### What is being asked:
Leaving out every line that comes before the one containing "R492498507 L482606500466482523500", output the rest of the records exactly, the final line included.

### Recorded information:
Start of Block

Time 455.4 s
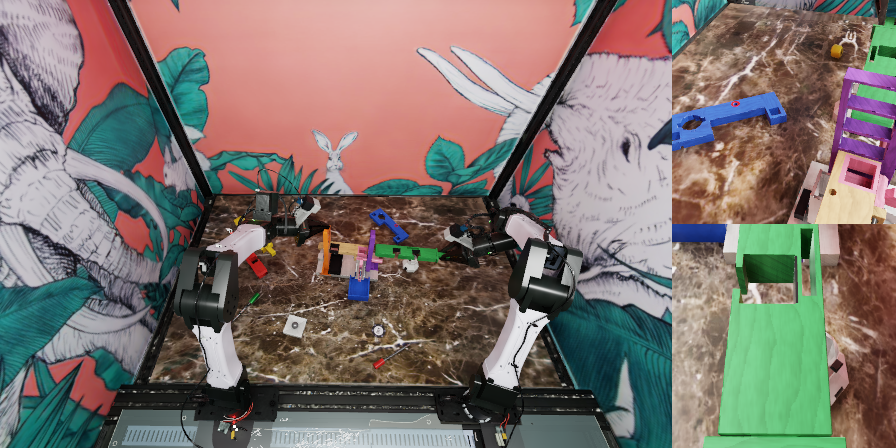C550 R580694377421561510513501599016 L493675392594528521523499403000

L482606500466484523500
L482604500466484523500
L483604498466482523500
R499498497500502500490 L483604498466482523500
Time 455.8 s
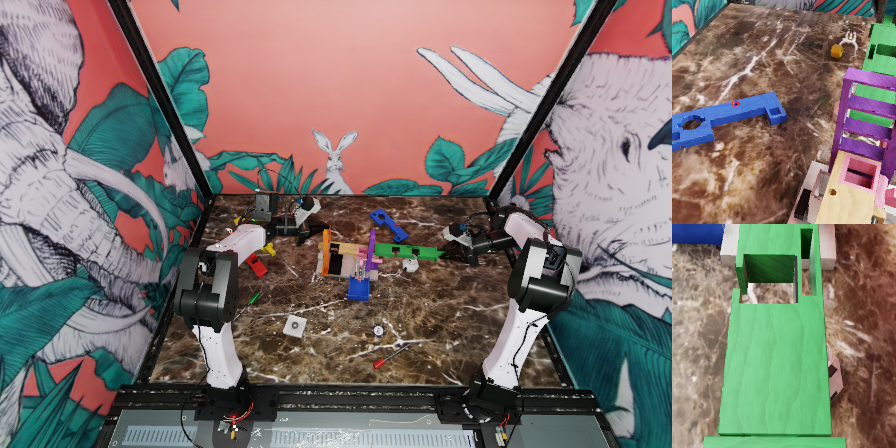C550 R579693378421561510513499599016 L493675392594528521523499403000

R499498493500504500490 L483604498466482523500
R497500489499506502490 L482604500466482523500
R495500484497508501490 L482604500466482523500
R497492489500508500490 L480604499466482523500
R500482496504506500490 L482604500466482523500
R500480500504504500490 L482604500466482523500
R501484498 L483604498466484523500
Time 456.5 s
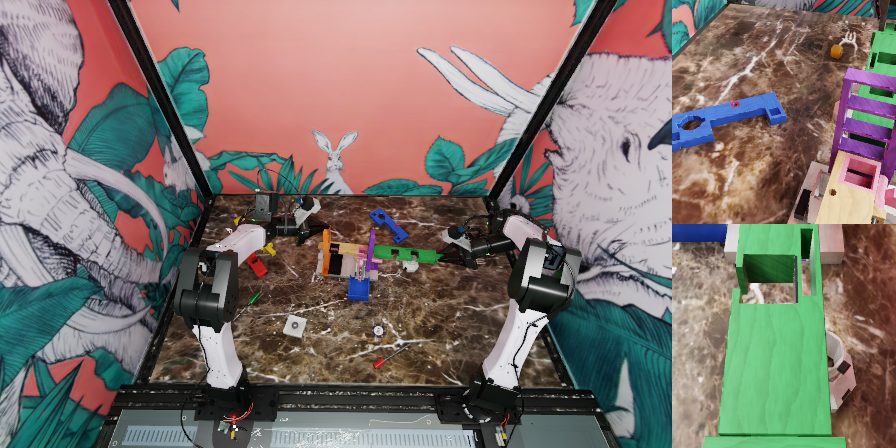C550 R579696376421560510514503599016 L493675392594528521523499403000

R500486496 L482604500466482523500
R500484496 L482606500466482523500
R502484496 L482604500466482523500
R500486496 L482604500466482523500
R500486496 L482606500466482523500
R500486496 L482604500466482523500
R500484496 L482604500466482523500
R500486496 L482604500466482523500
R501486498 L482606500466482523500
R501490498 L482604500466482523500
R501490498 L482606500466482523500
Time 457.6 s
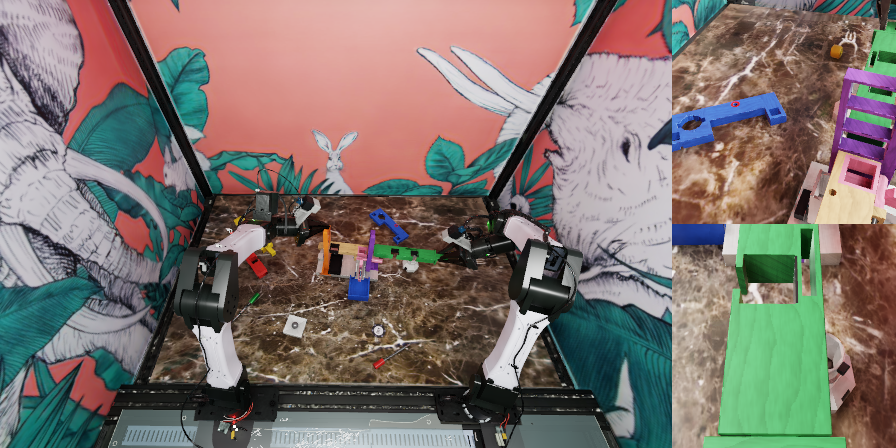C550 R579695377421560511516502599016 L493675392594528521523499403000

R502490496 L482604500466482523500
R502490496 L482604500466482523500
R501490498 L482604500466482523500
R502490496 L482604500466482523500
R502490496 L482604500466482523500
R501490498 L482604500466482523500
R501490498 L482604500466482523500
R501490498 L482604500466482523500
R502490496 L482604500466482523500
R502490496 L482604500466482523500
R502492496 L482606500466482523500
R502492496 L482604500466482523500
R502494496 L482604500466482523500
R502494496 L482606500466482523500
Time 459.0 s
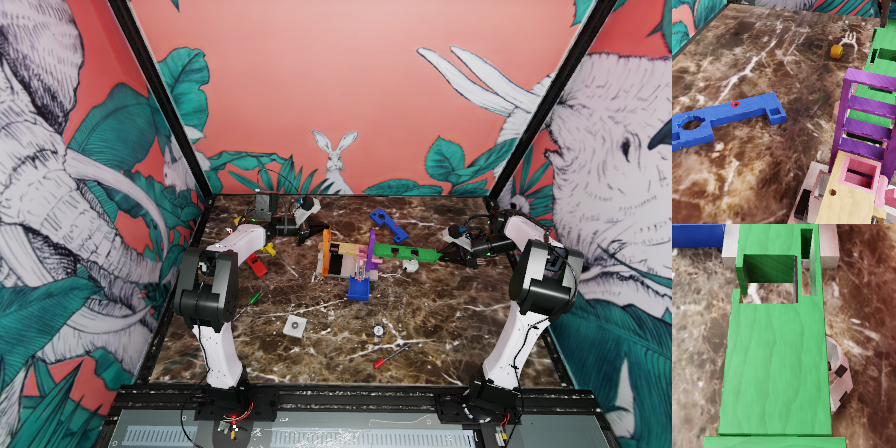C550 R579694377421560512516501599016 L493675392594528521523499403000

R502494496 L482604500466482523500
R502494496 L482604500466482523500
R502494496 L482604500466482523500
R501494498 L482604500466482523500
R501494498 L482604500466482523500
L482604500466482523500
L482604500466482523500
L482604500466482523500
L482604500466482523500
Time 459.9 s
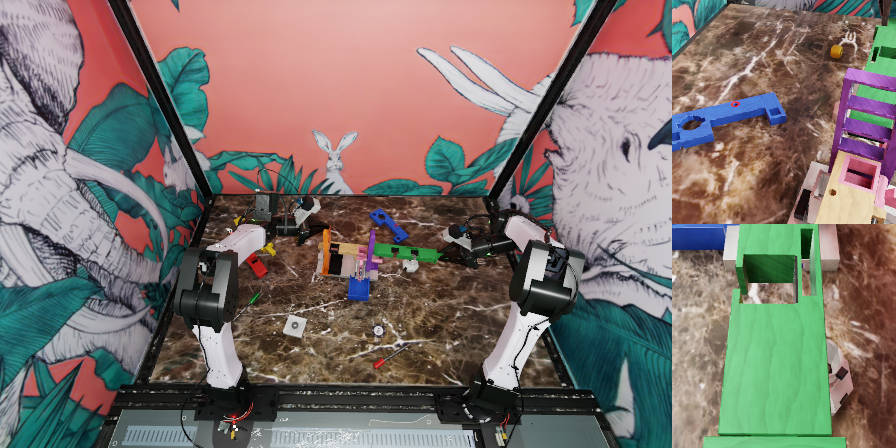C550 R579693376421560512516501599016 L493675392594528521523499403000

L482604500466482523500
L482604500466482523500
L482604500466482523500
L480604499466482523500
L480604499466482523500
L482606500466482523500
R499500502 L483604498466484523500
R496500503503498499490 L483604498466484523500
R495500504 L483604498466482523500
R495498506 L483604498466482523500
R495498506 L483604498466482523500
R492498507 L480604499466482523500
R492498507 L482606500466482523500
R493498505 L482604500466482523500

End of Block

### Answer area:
R492498507 L482606500466482523500
R493498505 L482604500466482523500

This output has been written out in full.